Because measurements are so important, we have specialists dedicated to making them, pushing the frontiers of science to advance measurements for emerging fields, improving measurement technologies, and determining their quality and reliability. Measurement science, or “metrology,” advances economies and assures fair trade. The U.S. Department of Commerce’s National Institute of Standards and Technology (NIST) and other institutes like it around the world are responsible for maintaining and improving that measurement infrastructure upon which so much of our modern world depends.
Only when you can measure distance, time, mass and other quantities accurately, precisely and reliably can you manufacture many products we depend on to fuel our modern economy—from computer chips to GPS navigation to advanced materials for aerospace to biopharmaceuticals.
And just as important, these science-based measurement methods ensure that the performance of products can be fairly evaluated regardless of their maker or country of origin. That lubricates the wheels of commerce.
As NIST Director, I get to work with and represent some of the best metrologists in the world. It’s our mission to ensure that U.S. industry and science has the most advanced measurement system possible so that our industries and manufacturers can make the highest-quality, most advanced products in the world.
NIST has a more than 100-year history in the field. To capture some of that history, we asked six former NIST directors to tell us in their own words why measurement science is so important.
To tie their insights together, the video includes excerpts from a seminal 1953 talk by Allen V. Astin, the NIST Director at that time, which was presented to the American Physical Society. Even 52 years after NIST’s founding in 1901, this eloquent talk tells the story of NIST and why it was brought into being.

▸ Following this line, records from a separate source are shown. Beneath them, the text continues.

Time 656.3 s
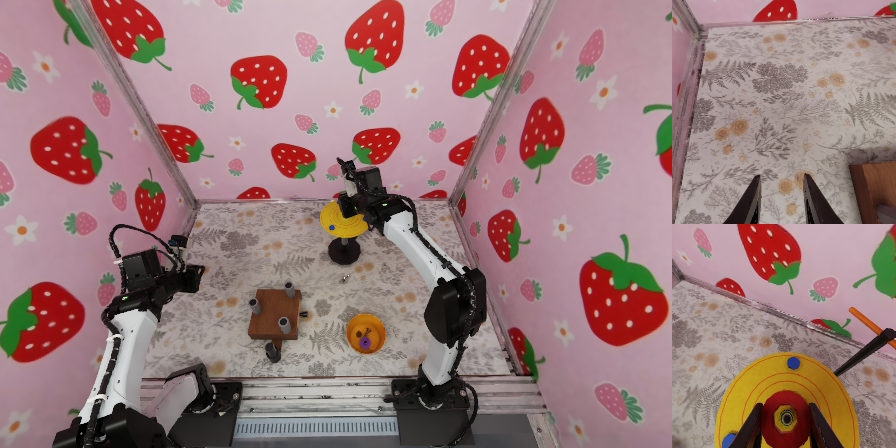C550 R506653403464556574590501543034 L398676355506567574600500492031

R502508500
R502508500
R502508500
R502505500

We were thrilled when Astin’s son, actor John Astin and his grandsons, Sean and Mac Astin, also actors, volunteered their time to help us recreate key excerpts from the speech.
Here’s one of my favorite lines in Astin’s talk:
We believe that there is romance in precision measurement and that ability to extend the absolute accuracy of measurement by one decimal point frequently demands as much ingenuity, perseverance and analytical competence as does the discovery of a new principle or effect in science.
I couldn’t agree with him more. Metrology touches all our lives in so many ways every day.
As we’re all cheering for Team USA at this year’s Winter Olympic games, I hope you will remember that measurements are how we know just how remarkable these athletes are. Measurements are what proved that they have the right to be there.
The scientists and engineers who make these ultra-precise measurements possible, like NIST’s Harold Lyons, who built the first atomic clock, may not be quite as visible in the media as Olympic athletes—but they should be!
For it is the impartial precision and accuracy of the world's leading metrologists like those at NIST who help bring fairness and trust to both marquee sports and world economies. That said, go Team USA!
Great video!
Great video on the importance of precis measuring ! HooYah HooYah
Terrific article.
very impressive video. Thank you.
I am glad to know the history and role of NIST.
NIST is still helping many LAB analyzes around the world.
Thank you.!
from South Korea~~
This was a great point about NIST, "It is the people who live and breathe quality and measurement accuracy."
A terrific read! 'Grateful the history of NIST and for all of the good work you are doing there.
It would have been fitting to quote Heike Kamerlingh Onnes in this blog post. He gave his Inaugural Lecture at Leiden (NL) in 1882 with the title
"Through Measurement to Knowledge"
That was four years before Lord Kelvin's often quoted statement. More details at http://dx.doi.org/10.6028/jres.107.021.
Thanks, Arno! I had not known about your paper on Heike Kamerlingh Onnes’ lecture. It's interesting to learn that his lecture actually predates the famous quote from Lord Kelvin.
The industry of Instrumentation and controls the most important thing is measurement . Nice video great message.